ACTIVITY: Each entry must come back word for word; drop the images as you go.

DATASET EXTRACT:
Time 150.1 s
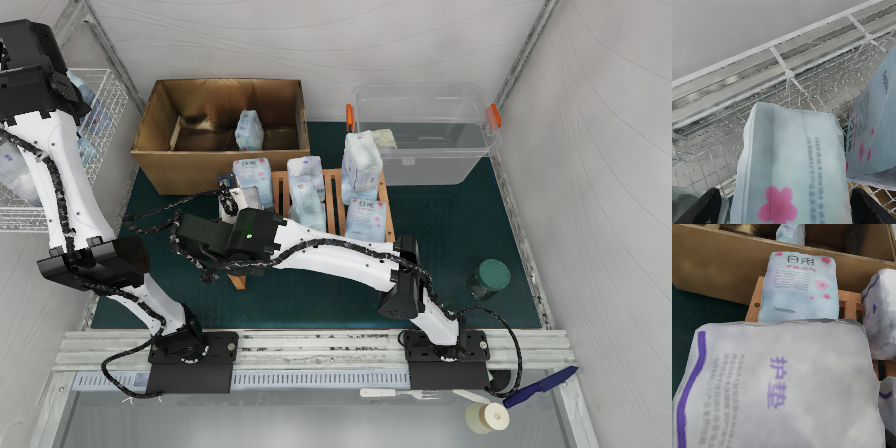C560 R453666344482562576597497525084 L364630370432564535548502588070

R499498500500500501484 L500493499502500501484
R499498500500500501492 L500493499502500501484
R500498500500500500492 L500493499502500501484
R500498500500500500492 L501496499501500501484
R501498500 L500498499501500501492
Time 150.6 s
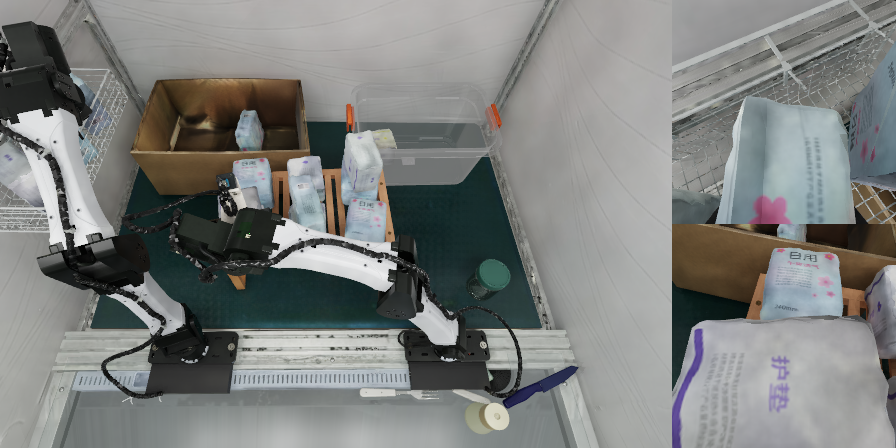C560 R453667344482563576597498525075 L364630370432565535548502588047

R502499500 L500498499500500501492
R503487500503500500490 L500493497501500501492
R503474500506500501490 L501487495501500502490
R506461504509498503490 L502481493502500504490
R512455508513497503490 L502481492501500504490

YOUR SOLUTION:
Time 150.1 s
C560 R453666344482562576597497525084 L364630370432564535548502588070

R499498500500500501484 L500493499502500501484
R499498500500500501492 L500493499502500501484
R500498500500500500492 L500493499502500501484
R500498500500500500492 L501496499501500501484
R501498500 L500498499501500501492
Time 150.6 s
C560 R453667344482563576597498525075 L364630370432565535548502588047

R502499500 L500498499500500501492
R503487500503500500490 L500493497501500501492
R503474500506500501490 L501487495501500502490
R506461504509498503490 L502481493502500504490
R512455508513497503490 L502481492501500504490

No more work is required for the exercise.